We simply store the current view state internally as an integer state. The method apply() gets called from Mosby internally and this is the point where we restore the view state to the associated view. You may wonder how the ViewState is connected to your Fragment or Activity. MvpViewStateFragment has a method createViewState() called by Mosby internally, which you have to implement. You just have to return a LoginViewState instance. However, you have to set the LoginViewState’s’ internal state by hand. Typically you do that in the methods defined by LoginView interface as shown below:


public class LoginFragment extends MvpViewStateFragment<LoginView, LoginPresenter>
    implements LoginView {

  @Override public void showLoginForm() {

    // Set View state
    LoginViewState vs = (LoginViewState) viewState;
    vs.setShowLoginForm();

    errorView.setVisibility(View.GONE);

    ...
  }

  @Override public void showError() {

    // Set the view state
    LoginViewState vs = (LoginViewState) viewState;
    vs.setShowError();

    if (!isRestoringViewState()) {
      // Enable animations only if not restoring view state
      loginForm.clearAnimation();
      Animation shake = AnimationUtils.loadAnimation(getActivity(), R.anim.shake);
      loginForm.startAnimation(shake);
    }

    errorView.setVisibility(View.VISIBLE);

    ...
  }

  @Override public void showLoading() {

    // Set the view state
    LoginViewState vs = (LoginViewState) viewState;
    vs.setShowLoading();

    errorView.setVisibility(View.GONE);

    ...
  }
}

Sometimes you have to know if the method gets called from presenter or because of restoring view state, typically when working with animations. You can check that with isRestoringViewState() like showError() does (see above).

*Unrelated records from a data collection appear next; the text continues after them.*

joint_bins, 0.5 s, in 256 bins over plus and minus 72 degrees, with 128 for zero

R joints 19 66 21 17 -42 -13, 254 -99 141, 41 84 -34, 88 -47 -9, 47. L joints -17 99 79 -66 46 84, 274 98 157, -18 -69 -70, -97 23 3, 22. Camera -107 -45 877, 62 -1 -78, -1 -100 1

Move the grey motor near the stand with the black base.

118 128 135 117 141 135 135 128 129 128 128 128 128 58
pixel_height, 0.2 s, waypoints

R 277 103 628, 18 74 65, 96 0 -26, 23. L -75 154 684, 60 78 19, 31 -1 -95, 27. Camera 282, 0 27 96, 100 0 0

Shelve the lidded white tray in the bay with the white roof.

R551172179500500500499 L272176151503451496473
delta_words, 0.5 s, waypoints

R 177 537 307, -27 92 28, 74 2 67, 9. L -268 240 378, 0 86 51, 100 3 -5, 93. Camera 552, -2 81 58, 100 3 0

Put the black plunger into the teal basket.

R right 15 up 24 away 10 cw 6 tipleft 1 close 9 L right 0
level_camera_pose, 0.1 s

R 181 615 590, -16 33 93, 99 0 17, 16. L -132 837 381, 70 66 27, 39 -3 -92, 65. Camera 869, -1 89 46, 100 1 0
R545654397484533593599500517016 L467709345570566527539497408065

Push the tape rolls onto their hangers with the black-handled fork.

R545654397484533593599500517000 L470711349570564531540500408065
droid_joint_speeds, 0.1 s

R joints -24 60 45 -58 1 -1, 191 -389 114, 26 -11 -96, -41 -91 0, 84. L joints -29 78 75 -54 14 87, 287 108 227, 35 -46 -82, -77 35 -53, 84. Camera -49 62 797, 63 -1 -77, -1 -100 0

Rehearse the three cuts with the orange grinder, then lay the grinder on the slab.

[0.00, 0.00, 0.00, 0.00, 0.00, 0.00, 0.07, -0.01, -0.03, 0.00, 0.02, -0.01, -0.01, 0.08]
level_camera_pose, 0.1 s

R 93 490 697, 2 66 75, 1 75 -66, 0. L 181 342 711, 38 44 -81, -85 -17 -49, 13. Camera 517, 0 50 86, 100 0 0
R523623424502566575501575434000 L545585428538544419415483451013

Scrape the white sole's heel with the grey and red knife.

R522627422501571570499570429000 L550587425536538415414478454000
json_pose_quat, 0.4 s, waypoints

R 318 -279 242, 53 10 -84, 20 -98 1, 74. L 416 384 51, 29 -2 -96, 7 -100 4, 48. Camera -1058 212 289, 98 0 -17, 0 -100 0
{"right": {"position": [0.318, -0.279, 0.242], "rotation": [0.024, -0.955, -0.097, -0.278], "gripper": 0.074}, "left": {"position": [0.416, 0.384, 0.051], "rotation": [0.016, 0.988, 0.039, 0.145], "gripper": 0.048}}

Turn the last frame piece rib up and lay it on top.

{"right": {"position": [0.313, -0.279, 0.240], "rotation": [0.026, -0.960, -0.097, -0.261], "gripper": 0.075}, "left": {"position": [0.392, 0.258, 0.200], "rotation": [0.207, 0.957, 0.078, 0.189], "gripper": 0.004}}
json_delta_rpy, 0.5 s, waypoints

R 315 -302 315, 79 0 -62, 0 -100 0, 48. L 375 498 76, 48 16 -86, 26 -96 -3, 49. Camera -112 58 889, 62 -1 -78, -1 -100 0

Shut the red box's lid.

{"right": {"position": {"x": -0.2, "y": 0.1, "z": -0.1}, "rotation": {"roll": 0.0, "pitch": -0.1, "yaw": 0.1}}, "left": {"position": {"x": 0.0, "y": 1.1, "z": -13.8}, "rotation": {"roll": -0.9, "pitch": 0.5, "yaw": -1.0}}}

Tip 16: Testing custom ViewState

Since LoginView and LoginViewState are plain old java classes with no dependencies to the android framework, you can simply write plain old java unit test for LoginViewState:

@Test
public void testShowLoginForm(){

  final AtomicBoolean loginCalled = new AtomicBoolean(false);
  LoginView view = new LoginView() {

    @Override public void showLoginForm() {
      loginCalled.set(true);
    }

    @Override public void showError() {
      Assert.fail("showError() instead of showLoginForm()");
    }

    @Override public void showLoading() {
      Assert.fail("showLoading() instead of showLoginForm()");
    }

    @Override public void loginSuccessful() {
      Assert.fail("loginSuccessful() instead of showLoginForm()");
    }
  };

  LoginViewState viewState = new LoginViewState();
  viewState.setShowLoginForm();
  viewState.apply(view, false);
  Assert.assertTrue(loginCalled.get());

}

The idea is simple: We create a LoginViewState and set the internal state viewState.setShowLoginForm(). Next we create a mock view and call the apply() method on the view state. Then we check if the expected method has been called. You could also mock the LoginView with mocking libraries like Mockito, but I wanted to keep the sample simple and independent from other third party libraries.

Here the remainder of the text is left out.